Despite tougher obligations, “mismanaged” corporate security has left billions of identity records exposed

More than 3 billion identity records were found spread across visible and underground online sources during 2017, according to new research that lends further weight to suspicions that protection of personally identifiable information (PII) is proving tremendously ineffective in the face of thriving demand from online cybercriminals.

The records – which were located by security firm 4iQ during a search by automated crawlers across openly available online web, social-media, underground, black markets and dark-web destinations – were plucked from more than 8.7 billion raw data records and represent a more than 64 percent increase compared with the same exercise in 2016.

Those records were sourced from 2940 breaches curated from the spoils of 3525 raw breaches – including 188,916 unsecured FTP servers containing 2.1 billion documents – and 56 percent of these breaches were classified as “accidental”.

Fully 72 percent of the discovered records contained emails and passwords, while 40 percent included PII attributes.
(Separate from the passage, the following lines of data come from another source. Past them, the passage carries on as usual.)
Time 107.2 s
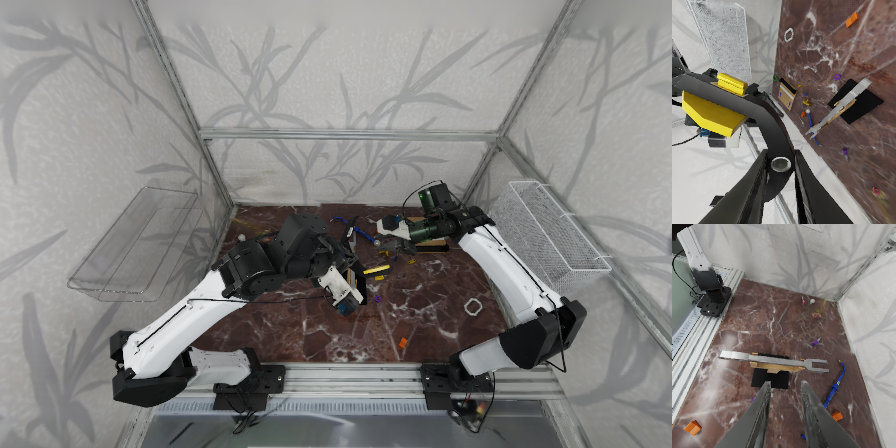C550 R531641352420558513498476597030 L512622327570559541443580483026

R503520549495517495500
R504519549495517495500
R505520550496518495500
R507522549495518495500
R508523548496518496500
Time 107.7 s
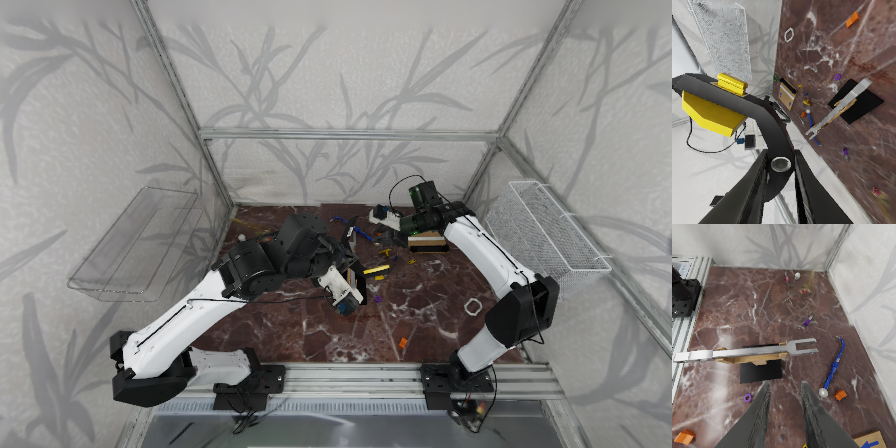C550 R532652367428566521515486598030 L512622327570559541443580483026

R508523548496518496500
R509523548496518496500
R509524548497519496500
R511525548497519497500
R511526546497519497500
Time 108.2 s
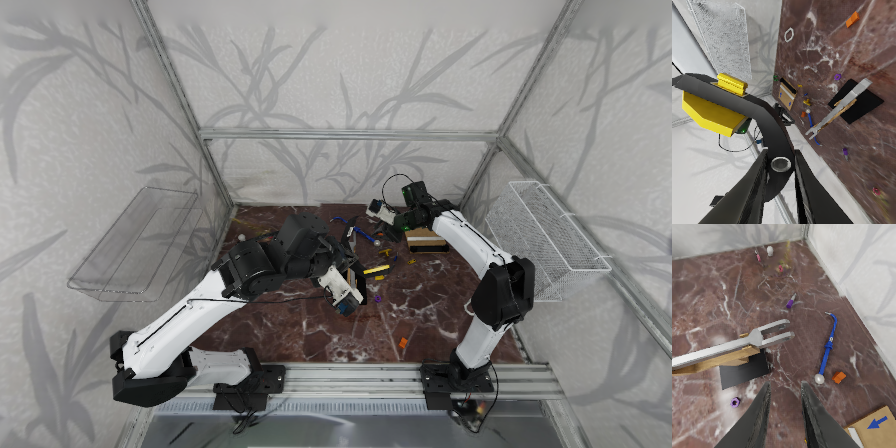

Some 1.9 percent of the discovered breaches were found in Oceania, of which Australia comprised 70 percent of the discovered data.

The volume of raw data records discovered by the team increased by 182 percent compared with the previous year, with the firm’s analysis warning that the surge was created due to the growing size and number of breaches – as well as accidental lapses “that result in data being openly accessible to third parties.”